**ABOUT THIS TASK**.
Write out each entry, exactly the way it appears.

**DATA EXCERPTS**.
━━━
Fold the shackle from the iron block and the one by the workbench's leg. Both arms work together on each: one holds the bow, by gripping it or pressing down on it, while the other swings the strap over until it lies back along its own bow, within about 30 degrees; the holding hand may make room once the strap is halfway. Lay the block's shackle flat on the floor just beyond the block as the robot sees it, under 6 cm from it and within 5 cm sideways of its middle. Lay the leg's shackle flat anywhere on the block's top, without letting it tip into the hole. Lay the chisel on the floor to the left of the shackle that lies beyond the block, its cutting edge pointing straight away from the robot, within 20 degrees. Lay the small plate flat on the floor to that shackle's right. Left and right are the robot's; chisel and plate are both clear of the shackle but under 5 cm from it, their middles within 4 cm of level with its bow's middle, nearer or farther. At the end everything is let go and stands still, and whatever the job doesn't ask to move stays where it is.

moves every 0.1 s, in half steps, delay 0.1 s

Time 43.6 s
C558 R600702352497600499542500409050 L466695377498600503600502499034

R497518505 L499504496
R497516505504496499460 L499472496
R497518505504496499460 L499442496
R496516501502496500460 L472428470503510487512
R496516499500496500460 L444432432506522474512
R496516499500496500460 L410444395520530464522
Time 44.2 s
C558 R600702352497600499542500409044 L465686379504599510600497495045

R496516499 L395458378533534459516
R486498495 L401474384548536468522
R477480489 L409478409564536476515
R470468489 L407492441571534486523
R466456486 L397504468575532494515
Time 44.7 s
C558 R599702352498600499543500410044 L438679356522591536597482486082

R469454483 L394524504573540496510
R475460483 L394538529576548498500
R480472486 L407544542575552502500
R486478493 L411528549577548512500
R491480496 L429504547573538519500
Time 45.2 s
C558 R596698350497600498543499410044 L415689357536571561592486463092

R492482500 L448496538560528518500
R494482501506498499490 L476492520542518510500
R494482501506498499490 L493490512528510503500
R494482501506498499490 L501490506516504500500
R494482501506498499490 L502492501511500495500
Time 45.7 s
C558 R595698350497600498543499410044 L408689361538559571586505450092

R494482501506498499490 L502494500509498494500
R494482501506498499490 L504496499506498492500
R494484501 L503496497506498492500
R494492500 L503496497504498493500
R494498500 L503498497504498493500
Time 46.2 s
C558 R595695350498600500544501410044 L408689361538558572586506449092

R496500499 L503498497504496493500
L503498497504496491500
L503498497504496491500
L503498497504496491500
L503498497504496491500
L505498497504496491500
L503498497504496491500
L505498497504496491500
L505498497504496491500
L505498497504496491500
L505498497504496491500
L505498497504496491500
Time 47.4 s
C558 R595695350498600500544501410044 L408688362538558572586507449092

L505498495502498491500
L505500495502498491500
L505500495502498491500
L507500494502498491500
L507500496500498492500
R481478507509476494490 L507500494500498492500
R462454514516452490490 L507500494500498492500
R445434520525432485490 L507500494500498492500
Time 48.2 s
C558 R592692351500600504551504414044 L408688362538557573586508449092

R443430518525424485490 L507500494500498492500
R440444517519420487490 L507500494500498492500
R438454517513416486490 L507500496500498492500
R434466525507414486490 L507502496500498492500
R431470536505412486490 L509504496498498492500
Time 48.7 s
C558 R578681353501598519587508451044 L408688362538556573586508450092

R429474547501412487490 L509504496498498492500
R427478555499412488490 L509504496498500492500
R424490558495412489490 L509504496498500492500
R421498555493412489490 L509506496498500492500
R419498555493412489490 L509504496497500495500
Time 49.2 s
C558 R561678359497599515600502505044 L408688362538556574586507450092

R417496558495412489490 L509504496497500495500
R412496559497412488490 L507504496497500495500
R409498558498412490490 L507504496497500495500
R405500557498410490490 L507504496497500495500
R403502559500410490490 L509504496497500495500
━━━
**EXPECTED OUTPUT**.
Fold the shackle from the iron block and the one by the workbench's leg. Both arms work together on each: one holds the bow, by gripping it or pressing down on it, while the other swings the strap over until it lies back along its own bow, within about 30 degrees; the holding hand may make room once the strap is halfway. Lay the block's shackle flat on the floor just beyond the block as the robot sees it, under 6 cm from it and within 5 cm sideways of its middle. Lay the leg's shackle flat anywhere on the block's top, without letting it tip into the hole. Lay the chisel on the floor to the left of the shackle that lies beyond the block, its cutting edge pointing straight away from the robot, within 20 degrees. Lay the small plate flat on the floor to that shackle's right. Left and right are the robot's; chisel and plate are both clear of the shackle but under 5 cm from it, their middles within 4 cm of level with its bow's middle, nearer or farther. At the end everything is let go and stands still, and whatever the job doesn't ask to move stays where it is.

moves every 0.1 s, in half steps, delay 0.1 s

Time 43.6 s
C558 R600702352497600499542500409050 L466695377498600503600502499034

R497518505 L499504496
R497516505504496499460 L499472496
R497518505504496499460 L499442496
R496516501502496500460 L472428470503510487512
R496516499500496500460 L444432432506522474512
R496516499500496500460 L410444395520530464522
Time 44.2 s
C558 R600702352497600499542500409044 L465686379504599510600497495045

R496516499 L395458378533534459516
R486498495 L401474384548536468522
R477480489 L409478409564536476515
R470468489 L407492441571534486523
R466456486 L397504468575532494515
Time 44.7 s
C558 R599702352498600499543500410044 L438679356522591536597482486082

R469454483 L394524504573540496510
R475460483 L394538529576548498500
R480472486 L407544542575552502500
R486478493 L411528549577548512500
R491480496 L429504547573538519500
Time 45.2 s
C558 R596698350497600498543499410044 L415689357536571561592486463092

R492482500 L448496538560528518500
R494482501506498499490 L476492520542518510500
R494482501506498499490 L493490512528510503500
R494482501506498499490 L501490506516504500500
R494482501506498499490 L502492501511500495500
Time 45.7 s
C558 R595698350497600498543499410044 L408689361538559571586505450092

R494482501506498499490 L502494500509498494500
R494482501506498499490 L504496499506498492500
R494484501 L503496497506498492500
R494492500 L503496497504498493500
R494498500 L503498497504498493500
Time 46.2 s
C558 R595695350498600500544501410044 L408689361538558572586506449092

R496500499 L503498497504496493500
L503498497504496491500
L503498497504496491500
L503498497504496491500
L503498497504496491500
L505498497504496491500
L503498497504496491500
L505498497504496491500
L505498497504496491500
L505498497504496491500
L505498497504496491500
L505498497504496491500
Time 47.4 s
C558 R595695350498600500544501410044 L408688362538558572586507449092

L505498495502498491500
L505500495502498491500
L505500495502498491500
L507500494502498491500
L507500496500498492500
R481478507509476494490 L507500494500498492500
R462454514516452490490 L507500494500498492500
R445434520525432485490 L507500494500498492500
Time 48.2 s
C558 R592692351500600504551504414044 L408688362538557573586508449092

R443430518525424485490 L507500494500498492500
R440444517519420487490 L507500494500498492500
R438454517513416486490 L507500496500498492500
R434466525507414486490 L507502496500498492500
R431470536505412486490 L509504496498498492500
Time 48.7 s
C558 R578681353501598519587508451044 L408688362538556573586508450092

R429474547501412487490 L509504496498498492500
R427478555499412488490 L509504496498500492500
R424490558495412489490 L509504496498500492500
R421498555493412489490 L509506496498500492500
R419498555493412489490 L509504496497500495500
Time 49.2 s
C558 R561678359497599515600502505044 L408688362538556574586507450092

R417496558495412489490 L509504496497500495500
R412496559497412488490 L507504496497500495500
R409498558498412490490 L507504496497500495500
R405500557498410490490 L507504496497500495500
R403502559500410490490 L509504496497500495500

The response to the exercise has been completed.